In Float, poet, essayist, translator, critic, playwright and professor Anne Carson (Nox) offers new poetry and prose presented in 23 separately bound chapters, arranged in an attractive acetate case. It is a marriage of penetrating intellect, inspiring language and the art of the book. "Powerless Structures Fig. II (Sanne)," for example, is a short poem on the death of a loved one that concludes, "Three steps up no steps down/ she dies/ in April 2010 of alcohol and indescribable longing." "Eras of Yves Klein" contains six pages of personal biographical entries about this French artist, each line beginning with "The Era of..."--including "The Era of Covering Up Rosicrucian Beliefs with the Vocabulary of Phenomenology so as Not to Be Ridiculed by Paris Intelligentsia." Another, "Maintenance," is an amusing take on upkeep--in one line asking "Is order an issue of maintenance as in in what order as in the order given in the diagram the order they came out of the box etc."

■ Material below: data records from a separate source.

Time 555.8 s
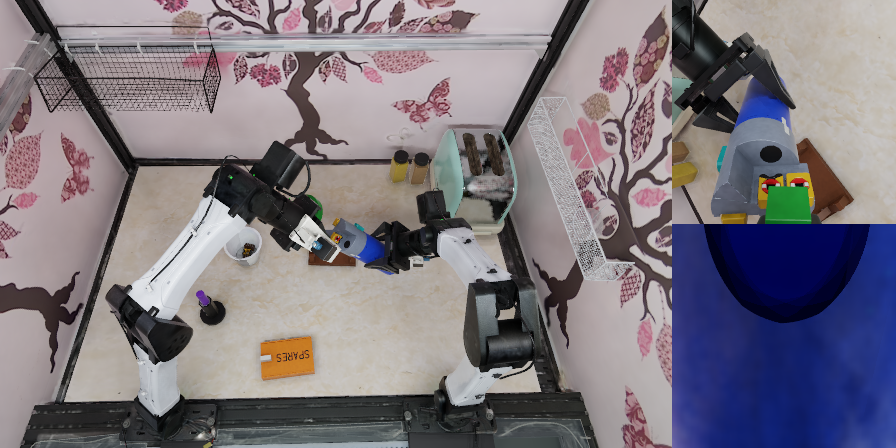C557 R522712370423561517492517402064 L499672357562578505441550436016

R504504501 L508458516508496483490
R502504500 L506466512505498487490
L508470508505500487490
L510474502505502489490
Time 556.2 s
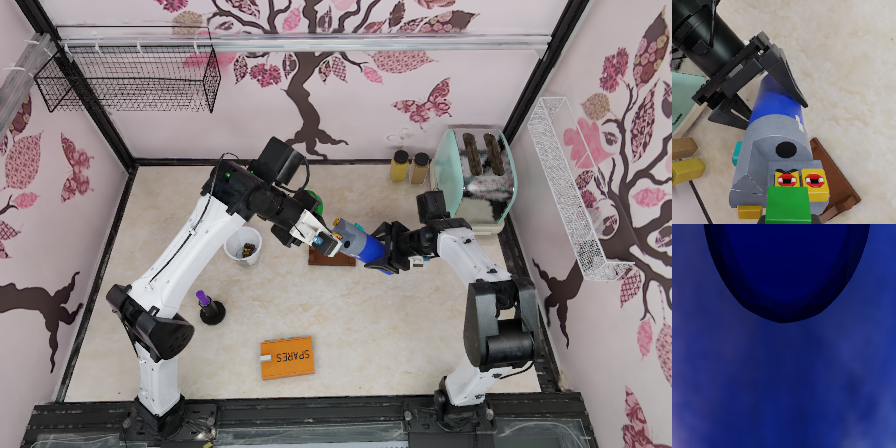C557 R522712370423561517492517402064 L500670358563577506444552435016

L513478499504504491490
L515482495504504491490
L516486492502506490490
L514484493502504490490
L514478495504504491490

Carson ruminates on the process of translation in "Variations on the Right to Remain Silent," citing Joan of Arc, Francis Bacon and Friedrich Hölderlin. And in the lyrical poem "Wildly Constant," the narrator reflects, "I always walk in the morning./ I don't know why anymore./ Life is short," and continues with what could be a summary description of Float: "What would it be like/ to live in a library/ of melted books?/ With sentences streaming over the floor/ and all the punctuation/ settled to the bottom as residue." A visit to the library inside Carson's head is always worth standing in line. --Bruce Jacobs, founding partner, Watermark Books & Cafe, Wichita, Kan.